Machines take the blame as U.S. stock market sells off
Traders work on the floor of the New York Stock Exchange (NYSE) in New York, U.S., October 11, 2018. REUTERS/Brendan McDermid · Reuters · Reuters

By Trevor Hunnicutt

NEW YORK (Reuters) - Investors searching for perpetrators and victims in this week's U.S. stock market selloff pointed to a familiar source: number-crunching fund managers and machines.

The benchmark U.S. S&P 500 stock index <.SPX> marked its biggest one-day fall since February and added to those losses on Thursday.

The carnage followed a debt market selloff this month driven by expectations that U.S. inflation will be strong enough to warrant further rises in interest rates the Federal Reserve, but not all investors think the selling made sense.

"Warren Buffett made his fortune by buying low and selling high," said the billionaire hedge fund manager Leon Cooperman, founder of Omega Advisors Inc. "Machines buy strength and sell weakness and aggravate the moves. There was no reason for that kind of a move yesterday."

The order of events, rising bond yields followed by a stock market selloff, recalled a similar event in February and also put focus on a host of mechanical investment strategies from risk-parity funds to commodity trading advisers (CTAs) and trend followers.

A 2017 paper by LongTail Alpha LLC chief investment officer Vineer Bhansali and USC Marshall School of Business professor Lawrence Harris estimated that total assets under management in a set of strategies that respond to risk is about $1.5 trillion, including risk-parity funds, volatility targeting funds, and trend followers.

"When there's $1 trillion in mitigating the downside, there's a good argument to be made that it actually creates more downside because now they're all selling at the same time," said David Lafferty, chief market strategist at Natixis Investment Managers.

"When everyone does it, they create the problem they're trying to avoid."

Michael Purves, chief global strategist at Weeden & Co, said the market action suggests rules-based, volatility-contingent investment strategies adjusted to the sharp selloff in long-term Treasuries.

"When massive elephants move stuff around it can drive a lot of violence," he said. "It doesn't mean equities are broken but it means in the medium term they get spicy."

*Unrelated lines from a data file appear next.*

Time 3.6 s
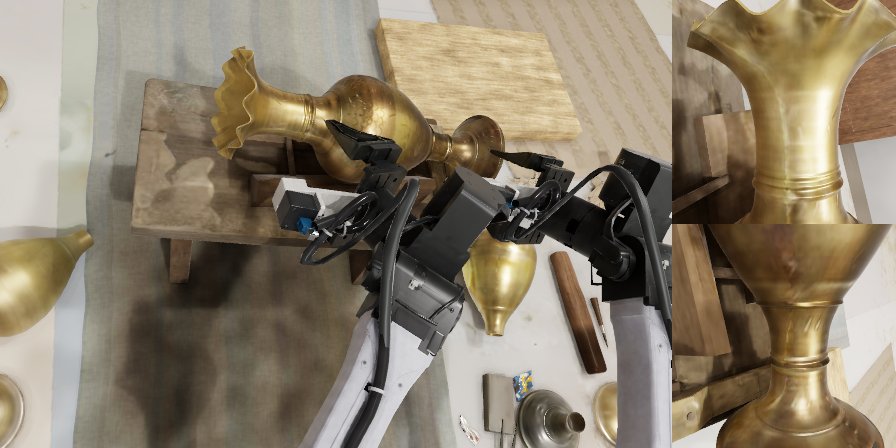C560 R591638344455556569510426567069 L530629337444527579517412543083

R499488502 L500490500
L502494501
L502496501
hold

A strategy popularized after the wreckage of the 2008 financial crisis, "risk parity" often sees itself blamed when stocks see steep selloffs. Risk parity funds themselves, however, said they were not to blame.

Bob Prince, the co-chief investment officer at Bridgewater, said the world's largest hedge fund's All Weather strategy, which launched the risk-parity movement in 1996, does not actively trade and, while it does periodically adjust, has not done so since the market selloff began.